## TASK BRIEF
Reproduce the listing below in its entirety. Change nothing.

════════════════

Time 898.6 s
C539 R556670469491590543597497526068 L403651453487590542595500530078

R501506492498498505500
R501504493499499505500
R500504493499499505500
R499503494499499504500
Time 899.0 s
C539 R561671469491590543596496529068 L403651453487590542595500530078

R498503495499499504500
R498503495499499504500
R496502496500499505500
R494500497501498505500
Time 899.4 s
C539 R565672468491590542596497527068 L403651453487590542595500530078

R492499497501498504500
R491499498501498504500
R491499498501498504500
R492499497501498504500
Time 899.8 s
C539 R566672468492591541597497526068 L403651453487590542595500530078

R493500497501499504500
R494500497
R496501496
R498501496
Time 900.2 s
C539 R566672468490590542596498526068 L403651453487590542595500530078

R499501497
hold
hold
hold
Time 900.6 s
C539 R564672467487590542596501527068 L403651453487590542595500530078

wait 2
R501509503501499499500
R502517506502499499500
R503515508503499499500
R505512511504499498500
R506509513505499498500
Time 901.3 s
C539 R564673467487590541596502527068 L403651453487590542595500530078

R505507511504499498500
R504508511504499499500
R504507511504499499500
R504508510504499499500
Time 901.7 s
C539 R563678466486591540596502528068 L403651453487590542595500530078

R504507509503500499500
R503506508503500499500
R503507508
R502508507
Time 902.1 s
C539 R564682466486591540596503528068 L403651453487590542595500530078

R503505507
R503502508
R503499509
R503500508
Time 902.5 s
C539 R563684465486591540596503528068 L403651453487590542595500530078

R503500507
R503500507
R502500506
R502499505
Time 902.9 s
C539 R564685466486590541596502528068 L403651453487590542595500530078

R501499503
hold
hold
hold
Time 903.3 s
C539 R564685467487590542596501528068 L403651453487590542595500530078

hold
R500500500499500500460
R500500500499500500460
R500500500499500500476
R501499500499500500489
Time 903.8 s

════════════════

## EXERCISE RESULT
Time 898.6 s
C539 R556670469491590543597497526068 L403651453487590542595500530078

R501506492498498505500
R501504493499499505500
R500504493499499505500
R499503494499499504500
Time 899.0 s
C539 R561671469491590543596496529068 L403651453487590542595500530078

R498503495499499504500
R498503495499499504500
R496502496500499505500
R494500497501498505500
Time 899.4 s
C539 R565672468491590542596497527068 L403651453487590542595500530078

R492499497501498504500
R491499498501498504500
R491499498501498504500
R492499497501498504500
Time 899.8 s
C539 R566672468492591541597497526068 L403651453487590542595500530078

R493500497501499504500
R494500497
R496501496
R498501496
Time 900.2 s
C539 R566672468490590542596498526068 L403651453487590542595500530078

R499501497
hold
hold
hold
Time 900.6 s
C539 R564672467487590542596501527068 L403651453487590542595500530078

wait 2
R501509503501499499500
R502517506502499499500
R503515508503499499500
R505512511504499498500
R506509513505499498500
Time 901.3 s
C539 R564673467487590541596502527068 L403651453487590542595500530078

R505507511504499498500
R504508511504499499500
R504507511504499499500
R504508510504499499500
Time 901.7 s
C539 R563678466486591540596502528068 L403651453487590542595500530078

R504507509503500499500
R503506508503500499500
R503507508
R502508507
Time 902.1 s
C539 R564682466486591540596503528068 L403651453487590542595500530078

R503505507
R503502508
R503499509
R503500508
Time 902.5 s
C539 R563684465486591540596503528068 L403651453487590542595500530078

R503500507
R503500507
R502500506
R502499505
Time 902.9 s
C539 R564685466486590541596502528068 L403651453487590542595500530078

R501499503
hold
hold
hold
Time 903.3 s
C539 R564685467487590542596501528068 L403651453487590542595500530078

hold
R500500500499500500460
R500500500499500500460
R500500500499500500476
R501499500499500500489
Time 903.8 s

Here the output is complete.